I Dirigenti Regionali del SINALP Sicilia e del CAA SINALP Sicilia, Dr. Andrea Monteleone, Dr. Giuseppe Lombardo, Dr. Andrea Tomarchio e Sig. Francesco Frisina hanno incontrato gli agricoltori siciliani per un confronto serio e concreto mettendo sul tavolo tutte le disfunzioni e le difficoltà del comparto e da questa analisi è stato predisposto un progetto di rilancio ritenendo indispensabile l’avvio immediato di un piano straordinario per l’agricoltura regionale che deve prevedere:

  • prezzi minimi garantiti per le produzioni strategiche;
  • maggiore controllo sulla trasparenza della filiera agroalimentare;
  • pagamenti certi e tempestivi agli agricoltori;
  • sostegno concreto alle cooperative agricole virtuose;
  • incentivi per il ricambio generazionale;
  • agevolazioni fiscali concrete, e non il solito “bonus” una tantum, per i giovani che intendono investire in agricoltura;
  • semplificazione reale della burocrazia regionale che stà uccidendo il comparto;
  • investimenti nelle infrastrutture idriche e nell’irrigazione, ritornando ad investire nel comparto con un vero programma di manutenzione e ristrutturazione di tutti gli invasi presenti nell’isola;
  • potenziamento del Corpo Forestale regionale e dell’antincendio con l’assunzione di nuovo personale, adeguando i livelli occupazionali ormai ridotti al 50% del reale fabbisogno;
  • utilizzo di droni e tecnologie innovative per il monitoraggio continuo del territorio.

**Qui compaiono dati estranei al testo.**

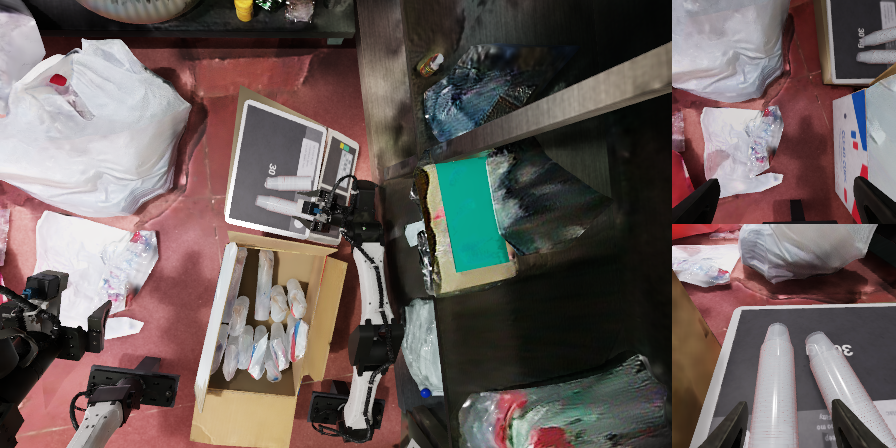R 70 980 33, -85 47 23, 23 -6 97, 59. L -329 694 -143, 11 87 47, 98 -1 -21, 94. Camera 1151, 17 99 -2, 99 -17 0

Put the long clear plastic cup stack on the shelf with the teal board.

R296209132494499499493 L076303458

Vogliamo ricordare a tutti che quando chiude un’azienda agricola non perde soltanto l’imprenditore, perde l’intera comunità, perde il territorio, perde l’economia locale, perde la Sicilia. Ogni ettaro abbandonato rappresenta una sconfitta per la nostra terra. Ogni giovane costretto a lasciare l’agricoltura rappresenta una perdita di competenze, tradizioni e conoscenze che difficilmente potranno essere recuperate. L’agricoltura siciliana non produce soltanto cibo. Produce paesaggio, tutela ambientale, presidio del territorio, occupazione, cultura e identità.

Difendere il comparto agricolo significa difendere le eccellenze che hanno reso famosa la Sicilia nel mondo e che ancora oggi rappresentano uno straordinario strumento di sviluppo economico e promozione internazionale dell’Isola. Non possiamo permettere che il patrimonio agricolo siciliano venga sacrificato sull’altare della speculazione, dell’indifferenza e dell’assenza di programmazione politica.

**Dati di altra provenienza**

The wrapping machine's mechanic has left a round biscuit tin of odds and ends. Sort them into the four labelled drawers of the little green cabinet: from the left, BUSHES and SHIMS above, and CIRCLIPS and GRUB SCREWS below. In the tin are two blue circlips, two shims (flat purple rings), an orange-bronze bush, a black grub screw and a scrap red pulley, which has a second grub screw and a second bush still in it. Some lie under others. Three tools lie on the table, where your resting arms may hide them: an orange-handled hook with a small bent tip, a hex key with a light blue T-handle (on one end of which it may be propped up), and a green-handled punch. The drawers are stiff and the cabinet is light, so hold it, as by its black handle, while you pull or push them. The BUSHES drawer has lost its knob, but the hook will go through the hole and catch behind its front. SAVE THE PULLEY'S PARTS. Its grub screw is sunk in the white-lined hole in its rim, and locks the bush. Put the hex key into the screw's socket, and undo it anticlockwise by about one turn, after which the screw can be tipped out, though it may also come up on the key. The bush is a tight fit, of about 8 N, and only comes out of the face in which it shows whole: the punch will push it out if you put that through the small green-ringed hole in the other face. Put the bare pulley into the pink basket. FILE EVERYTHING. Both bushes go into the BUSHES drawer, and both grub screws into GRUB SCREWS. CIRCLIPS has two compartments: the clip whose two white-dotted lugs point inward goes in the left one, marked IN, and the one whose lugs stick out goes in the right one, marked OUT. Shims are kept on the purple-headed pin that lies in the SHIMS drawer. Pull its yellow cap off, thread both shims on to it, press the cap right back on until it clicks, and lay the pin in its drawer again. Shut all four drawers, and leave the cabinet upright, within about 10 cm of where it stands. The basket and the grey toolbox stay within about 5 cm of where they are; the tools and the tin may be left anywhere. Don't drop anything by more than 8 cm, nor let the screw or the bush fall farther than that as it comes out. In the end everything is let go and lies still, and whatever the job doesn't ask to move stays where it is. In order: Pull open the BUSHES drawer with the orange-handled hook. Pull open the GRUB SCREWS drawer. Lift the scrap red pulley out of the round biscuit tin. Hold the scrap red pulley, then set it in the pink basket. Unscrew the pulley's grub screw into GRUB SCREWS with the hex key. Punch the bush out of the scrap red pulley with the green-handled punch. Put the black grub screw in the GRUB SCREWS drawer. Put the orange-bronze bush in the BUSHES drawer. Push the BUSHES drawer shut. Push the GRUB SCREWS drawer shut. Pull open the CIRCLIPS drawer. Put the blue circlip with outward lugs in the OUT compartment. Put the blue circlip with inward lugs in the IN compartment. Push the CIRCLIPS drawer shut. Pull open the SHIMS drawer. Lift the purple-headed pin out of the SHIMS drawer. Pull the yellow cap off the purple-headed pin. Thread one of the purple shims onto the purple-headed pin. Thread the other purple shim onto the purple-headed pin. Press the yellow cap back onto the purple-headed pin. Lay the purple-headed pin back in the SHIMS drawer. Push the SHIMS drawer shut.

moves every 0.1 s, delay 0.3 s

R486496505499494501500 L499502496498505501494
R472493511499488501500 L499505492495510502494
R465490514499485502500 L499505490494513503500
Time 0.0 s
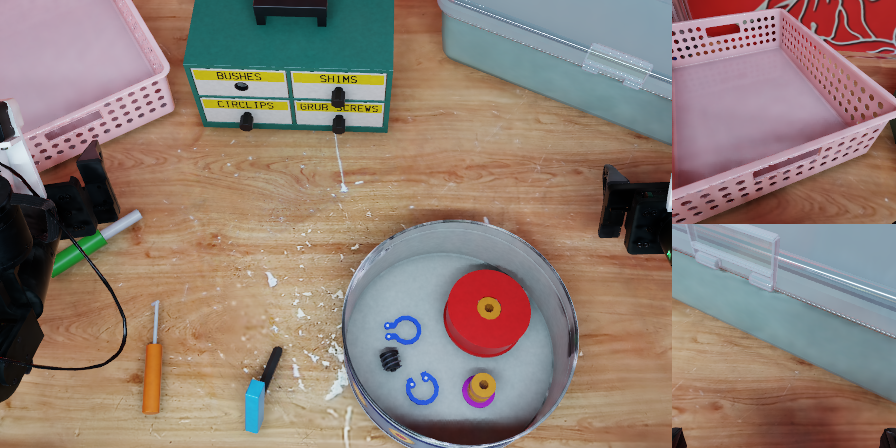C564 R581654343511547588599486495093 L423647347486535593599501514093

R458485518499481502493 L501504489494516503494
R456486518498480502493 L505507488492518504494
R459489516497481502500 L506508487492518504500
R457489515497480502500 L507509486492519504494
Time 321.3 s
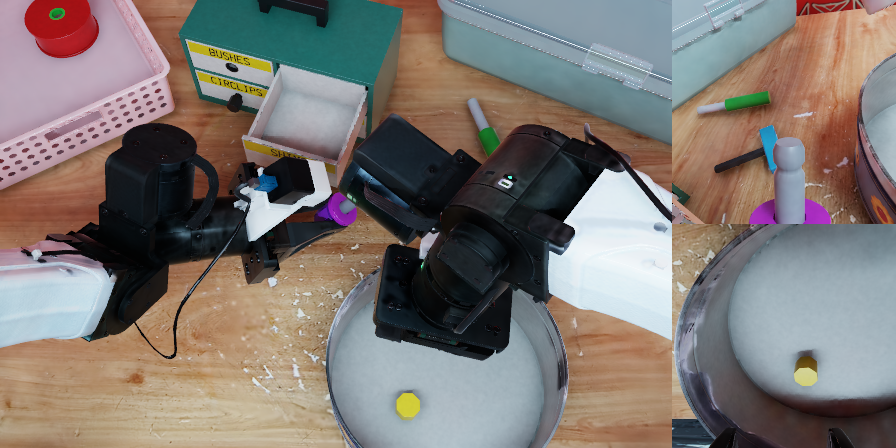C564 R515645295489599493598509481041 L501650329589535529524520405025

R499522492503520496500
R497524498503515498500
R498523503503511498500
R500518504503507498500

Chiediamo al Governo Regionale, al Governo Nazionale, alle istituzioni europee, alle organizzazioni di categoria e a tutta la filiera agroalimentare di assumersi le proprie responsabilità. Occorre intervenire subito. Domani potrebbe essere troppo tardi.

Difendere gli agricoltori significa difendere il lavoro, l’ambiente, il paesaggio, la sicurezza del territorio, le produzioni di eccellenza e il futuro delle nuove generazioni. La Sicilia non può permettersi di perdere un altro pezzo della propria anima, della propria storia e della propria economia.